The long-standing relationship between two women hits a crisis when one of them, Madeleine, has a stroke, and the other, Nina, has to confront the fact that no-one knows she’s not just Madeleine’s neighbour but her lover. Facing up to the challenges of secrecy and prejudice, Nina fights for the survival of the love that’s central to her life.

Who made it?

Padova-born writer-director Filippo Meneghetti graduated in anthropology and film directing and makes a powerful, confident feature debut here, after racking up a series of shorts both in Italy and France (La Bête (2018), Undici, Intruso (both 2012)) as well as Maistrac, a 2009 documentary about construction workers in the Veneto region.

What’s special about it?

Essentially a chamber piece, this is an insightful, deeply moving piece of psychological realism about the long-standing love between two older women and about the pressures they face because of one woman’s decision to keep her relationship, and her true sexual and emotional identity, secret from her family.

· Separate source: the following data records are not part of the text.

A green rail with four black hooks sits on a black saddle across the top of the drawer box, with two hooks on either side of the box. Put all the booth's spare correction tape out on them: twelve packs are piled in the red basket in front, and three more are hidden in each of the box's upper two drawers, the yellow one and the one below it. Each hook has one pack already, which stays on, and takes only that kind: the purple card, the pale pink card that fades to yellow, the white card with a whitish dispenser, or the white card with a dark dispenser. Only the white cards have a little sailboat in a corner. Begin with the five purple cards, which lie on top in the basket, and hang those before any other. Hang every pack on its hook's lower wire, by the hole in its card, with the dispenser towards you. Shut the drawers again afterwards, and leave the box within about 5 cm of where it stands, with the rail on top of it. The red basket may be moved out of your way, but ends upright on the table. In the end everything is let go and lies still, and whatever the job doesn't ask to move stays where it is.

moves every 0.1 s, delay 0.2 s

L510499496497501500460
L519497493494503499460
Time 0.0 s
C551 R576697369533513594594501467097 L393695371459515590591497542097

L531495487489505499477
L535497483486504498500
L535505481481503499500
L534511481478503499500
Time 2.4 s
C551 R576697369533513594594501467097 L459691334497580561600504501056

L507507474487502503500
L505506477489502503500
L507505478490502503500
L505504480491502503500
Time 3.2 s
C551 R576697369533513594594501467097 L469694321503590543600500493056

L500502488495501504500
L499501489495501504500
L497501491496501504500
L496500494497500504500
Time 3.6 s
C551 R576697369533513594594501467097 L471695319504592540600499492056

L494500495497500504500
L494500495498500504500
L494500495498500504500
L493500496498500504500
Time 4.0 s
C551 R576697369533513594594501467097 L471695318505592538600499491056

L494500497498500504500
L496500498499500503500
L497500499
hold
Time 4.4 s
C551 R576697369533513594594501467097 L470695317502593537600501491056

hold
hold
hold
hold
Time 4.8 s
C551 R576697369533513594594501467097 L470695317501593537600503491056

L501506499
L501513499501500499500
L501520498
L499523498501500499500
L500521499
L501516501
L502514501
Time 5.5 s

Superbly crafted as narrative, and distinctively shot by Aurélien Marra, it features terrific performances from Martine Chevallier, and from someone whose presence will delight followers of German cinema: Barbara Sukowa, making the most of arguably her juiciest lead role outside her work with Margarethe von Trotta and R.W. Fassbinder.

See this if you like…

The films of Catherine Corsini (An Impossible Love (2018), Summertime (2015)); Marcelo Martinessi’s Paraguayan drama The Heiresses (2018).

The wild card…

The Girl with a Bracelet (La Fille au bracelet)

What’s it about?

A family and its certainties are thrown into disarray after 17-year-old Lise (Melissa Guers) is suspected of the fatal stabbing of her best friend. Suspicion, complex twists and the inexorable course of courtroom proceedings place Lise’s deepest secrets – and contemporary sexual and social mores – under a merciless spotlight.

Who made it?

This is the third feature from Stéphane Demoustier, who has some considerable form as a producer – notably of Guillaume Brac’s acclaimed 2011 mini-feature A World without Women. His own previous features are 2014’s 40-Love, with Olivier Gourmet and Valeria Bruni Tedeschi, and last year’s Cléo & Paul, about two small children lost in Paris.

What’s special about it?

Demoustier reworks Gonzalo Tobal’s recent acclaimed Argentinian film The Accused (2018) and makes it distinctively French, and very much his own. A judicial drama in the tradition of Simenon and Henri-Georges Clouzot, it also has echoes of Camus’s The Outsider in that it’s not just a crime that’s being tried, but a whole attitude to the world. A fine cast includes Roschdy Zem and Chiara Mastroianni as Lise’s parents; the director’s sister Anaïs Demoustier (François Ozon’s The New Girlfriend (2014), and a Robert Guédiguian regular) as an implacable prosecutor; and Guers making a powerful impression as the young woman in the dock.

See this if you like…

The criminal dramas of Claude Chabrol (Violette Nozière (1978), La Cérémonie (1995), et al); Eva Husson’s Bang Gang (2015), a recent French drama on contemporary teenage mores; and, of course, The Accused itself.